I had one of these passed to me a while ago - it belonged to a friend of the family:
It's a Canon Pocketronic, one of the very very earliest battery-powered "pocket" calculators to hit the market. I think this one dates from about 1971 going by the date codes on the ICs. It didn't have a display, but printed output using a thermal printhead onto a cartridge of paper tape (the thing you can see plugged in at the top). The display "window" is just the front of the tape cartridge.
You could put it in a very big pocket. The very substantial shielding in the back of the case houses 13 NiCd cells in various form factors, chargeable by an external mains adaptor. These are dead, dead, dead (unsurprisingly), so I need to source replacements from somewhere. They're standard sizes, but given the probably-crude charging circuit in there I don't think they'll be straight-up replaceable with NiMH.
The bad news is that it's not working. A poke around with a meter suggests things are mostly in order, but hitting a key only produces a very quiet "tick" rather than a loud click as the solenoid which drives the tape does its thing.
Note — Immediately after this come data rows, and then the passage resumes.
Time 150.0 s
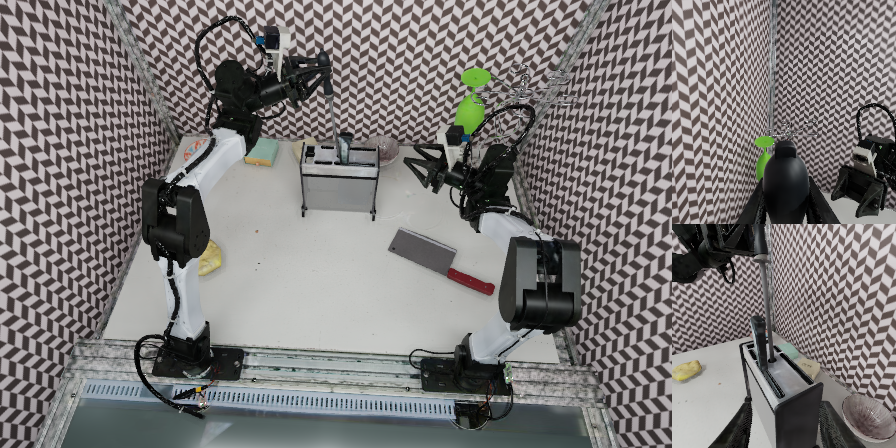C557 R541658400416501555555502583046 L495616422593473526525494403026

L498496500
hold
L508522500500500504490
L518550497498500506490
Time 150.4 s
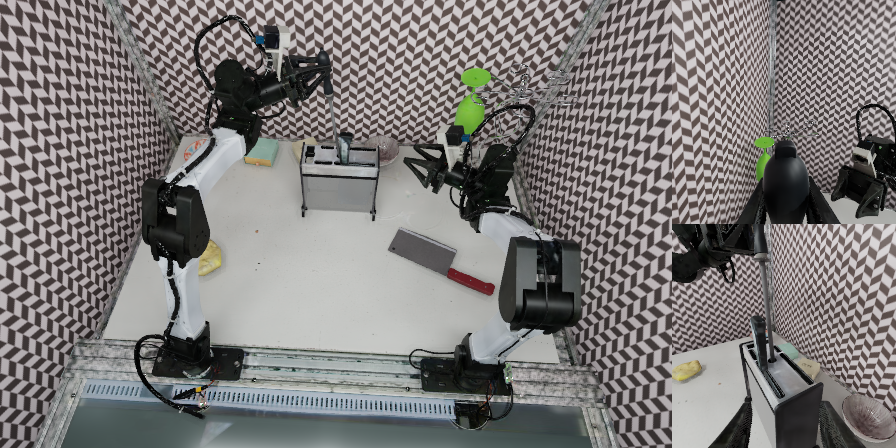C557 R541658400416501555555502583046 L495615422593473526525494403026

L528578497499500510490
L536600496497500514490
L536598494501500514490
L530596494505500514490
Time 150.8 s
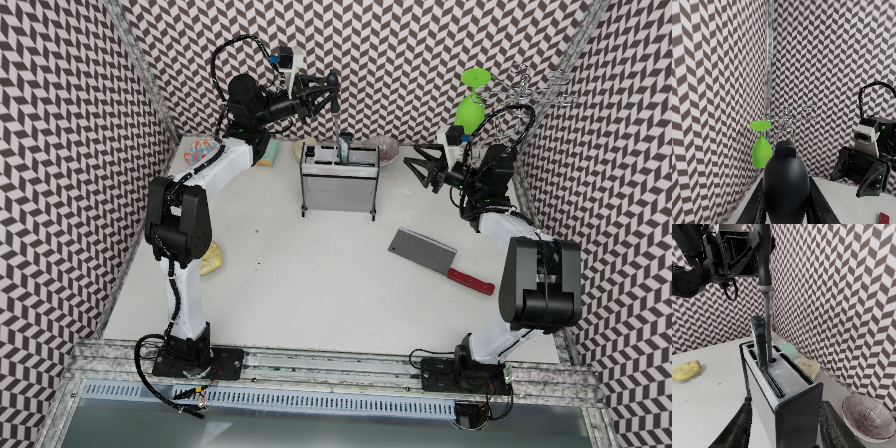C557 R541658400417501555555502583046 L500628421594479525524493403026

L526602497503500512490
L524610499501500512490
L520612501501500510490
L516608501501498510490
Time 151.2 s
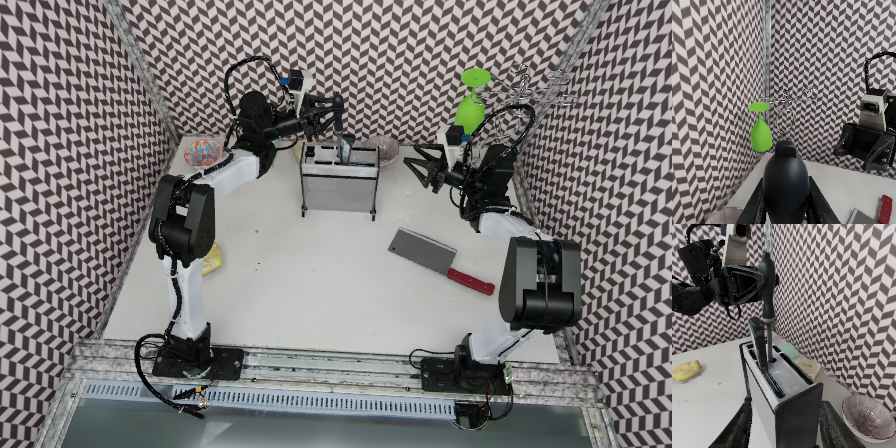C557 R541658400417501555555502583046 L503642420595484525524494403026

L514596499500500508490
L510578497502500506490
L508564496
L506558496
Here's the solenoid and the main PCB:
... and for fans of old-school silicon, here's the three-chip(!) TI calculator chipset that does the work. LSI 1970 style, built on a 10um process. TMC1730,1731,1732.
I think the problem is not electrical but mechanical. The drive circuitry is producing nice neat 50ms pulses at 18V, but the thing only clicks:
The best I can figure out is that the solenoid is jammed as the bearings on the wheel that drives the tape are pretty much seized - there's a chunk of disintegrated foam padding in there which hasn't helped at all. The rubber drive surface has also hardened and stuck itself to the wheel. I'm not a mechanical type so don't feel happy taking it to bits because of the risk I'll never get it back together again, so I guess I'll seek out someone who can if getting hold of some penetrating oil doesn't free things up. I'd love to bring this back back to life, so definitely not ready to give up yet. In the meantime, here's one last picture of the underside of the main PCB - classic late-1960s single sided PCB layout design!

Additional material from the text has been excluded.